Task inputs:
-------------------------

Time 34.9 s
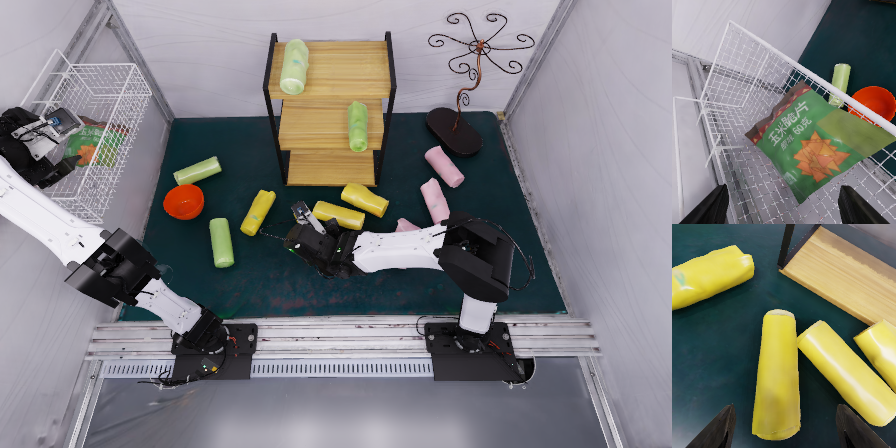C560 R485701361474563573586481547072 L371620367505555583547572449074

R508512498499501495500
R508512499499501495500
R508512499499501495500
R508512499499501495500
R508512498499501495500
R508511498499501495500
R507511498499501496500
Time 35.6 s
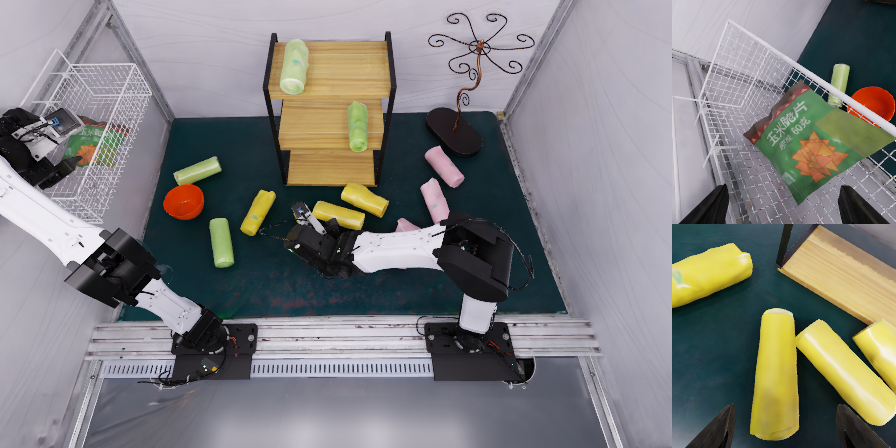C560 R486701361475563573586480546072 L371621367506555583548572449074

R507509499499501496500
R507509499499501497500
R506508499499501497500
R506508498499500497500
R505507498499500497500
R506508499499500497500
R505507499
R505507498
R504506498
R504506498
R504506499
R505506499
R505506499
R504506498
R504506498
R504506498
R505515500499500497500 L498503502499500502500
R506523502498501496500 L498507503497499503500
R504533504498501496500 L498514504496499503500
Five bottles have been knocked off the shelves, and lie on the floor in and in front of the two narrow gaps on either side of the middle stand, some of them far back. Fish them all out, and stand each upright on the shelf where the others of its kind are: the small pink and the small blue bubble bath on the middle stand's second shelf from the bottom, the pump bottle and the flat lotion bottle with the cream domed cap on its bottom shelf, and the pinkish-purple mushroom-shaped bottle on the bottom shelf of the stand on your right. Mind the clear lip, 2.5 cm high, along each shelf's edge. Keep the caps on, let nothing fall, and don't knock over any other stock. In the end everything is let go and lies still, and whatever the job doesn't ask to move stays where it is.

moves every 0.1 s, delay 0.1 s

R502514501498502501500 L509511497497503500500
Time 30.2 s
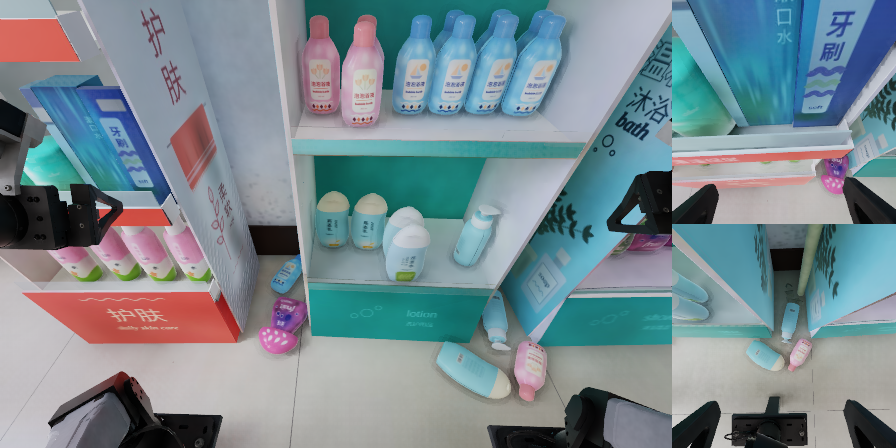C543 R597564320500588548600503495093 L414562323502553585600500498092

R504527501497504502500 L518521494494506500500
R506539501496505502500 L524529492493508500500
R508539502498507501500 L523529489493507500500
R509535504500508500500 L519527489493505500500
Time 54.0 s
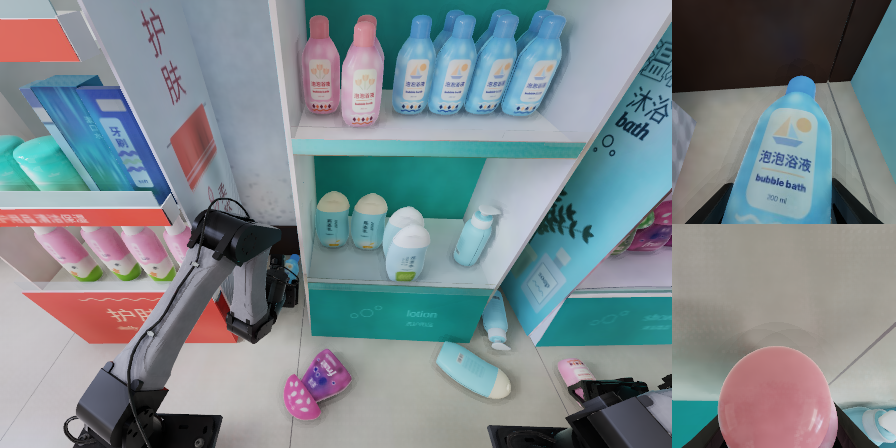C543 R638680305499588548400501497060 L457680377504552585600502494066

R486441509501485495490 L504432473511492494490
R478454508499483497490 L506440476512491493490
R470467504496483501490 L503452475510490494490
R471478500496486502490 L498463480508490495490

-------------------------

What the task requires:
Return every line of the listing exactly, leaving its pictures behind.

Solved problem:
Time 34.9 s
C560 R485701361474563573586481547072 L371620367505555583547572449074

R508512498499501495500
R508512499499501495500
R508512499499501495500
R508512499499501495500
R508512498499501495500
R508511498499501495500
R507511498499501496500
Time 35.6 s
C560 R486701361475563573586480546072 L371621367506555583548572449074

R507509499499501496500
R507509499499501497500
R506508499499501497500
R506508498499500497500
R505507498499500497500
R506508499499500497500
R505507499
R505507498
R504506498
R504506498
R504506499
R505506499
R505506499
R504506498
R504506498
R504506498
R505515500499500497500 L498503502499500502500
R506523502498501496500 L498507503497499503500
R504533504498501496500 L498514504496499503500
Five bottles have been knocked off the shelves, and lie on the floor in and in front of the two narrow gaps on either side of the middle stand, some of them far back. Fish them all out, and stand each upright on the shelf where the others of its kind are: the small pink and the small blue bubble bath on the middle stand's second shelf from the bottom, the pump bottle and the flat lotion bottle with the cream domed cap on its bottom shelf, and the pinkish-purple mushroom-shaped bottle on the bottom shelf of the stand on your right. Mind the clear lip, 2.5 cm high, along each shelf's edge. Keep the caps on, let nothing fall, and don't knock over any other stock. In the end everything is let go and lies still, and whatever the job doesn't ask to move stays where it is.

moves every 0.1 s, delay 0.1 s

R502514501498502501500 L509511497497503500500
Time 30.2 s
C543 R597564320500588548600503495093 L414562323502553585600500498092

R504527501497504502500 L518521494494506500500
R506539501496505502500 L524529492493508500500
R508539502498507501500 L523529489493507500500
R509535504500508500500 L519527489493505500500
Time 54.0 s
C543 R638680305499588548400501497060 L457680377504552585600502494066

R486441509501485495490 L504432473511492494490
R478454508499483497490 L506440476512491493490
R470467504496483501490 L503452475510490494490
R471478500496486502490 L498463480508490495490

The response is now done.